魔女が空を飛ぶのに必要なものとは?

魔女と聞けばとりわけ中世ヨーロッパをイメージする方が多いでしょう。

その中世では現代よりも人間と自然の距離がとても近く、灯りの乏しい当時の森は薄暗く、夜中などは闇に包まれ人々の侵入を阻んでいました。

森とは未知の領域、神気さえ感じさせるそんな特別な場所だったのです。

そんな森に入り、薬草を摘みに行っていた彼女たちのことを人々は畏怖していました。

魔女とは元来、薬草の知識に長けた女たちのことを指すのです。

薬草の知識に長けているだけで空が飛べる?

ヨーロッパには四月三十日の深夜に魔女と悪魔が多数集まって大騒ぎするという伝承が残っています。これをヴァルプルギスの夜と呼びます。

このヴァルプルギスの夜の開催地とされているのがドイツのハルツ山地にあるブロッケン山です。

ハルツ山地には魔女伝説が数多く残っており、その中には魔女が空を飛ぶという内容も伝えられています。

それによると魔女は何かしらの軟膏を身体に塗りたくったあと、ホウキに跨り、煙突から飛び去っていきました。

魔女の軟膏とは?

魔女の軟膏をつくるレシピはいくつか残っています。

その効能を信じて過去にレシピを参考にして学者たちがその空飛ぶ軟膏を作り、女性に使用してみました。

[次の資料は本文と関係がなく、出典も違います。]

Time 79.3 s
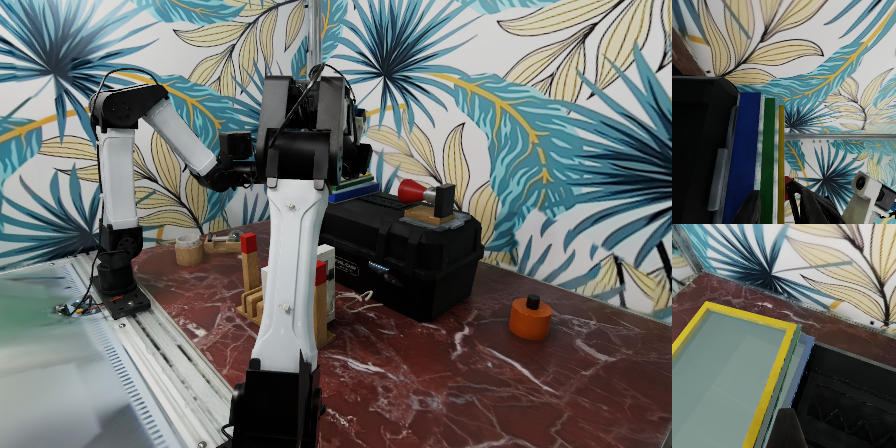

すると、軟膏を塗られた被験者らは気を失ったり、幻覚を見ていたりと実際に宙に舞う事はありませんでした。

彼女達は軟膏に使用された毒性をもった薬草の成分から浮遊感を感じていたり、飛行したという内容の幻覚を見ていたのです。

レシピの材料として紹介されている植物は多数あります。
代表的なものはマンドラゴラ、ヒヨス等が有名です。

魔女の薬草としてよく聞くマンドラゴラは根を掘ると恐ろしい悲鳴をあげると言われてきたナス科の植物です。

この植物が魔女の薬草として選ばれてきたのは毒性ではなく、太く二股に分かれた根が人間の姿に似ているところが大きいです。

けれどもヒヨスは違います。
ヒヨスはアトロビンやスコポラミンという毒性を持っています、これが酩酊感や幻覚症状を引き起こす主因です。

このことから魔女の軟膏とは意識を飛ばすだけで実際に空を飛び回らせる効能を持ち合わせていないことが分かります。

軟膏が魔女伝説に記載されているのは薬草に長じていたことから連想されたのだと考えるのが自然です。

人間が空を飛ぶには魔女の軟膏だけでなく色んなものが不足しているのでしょう。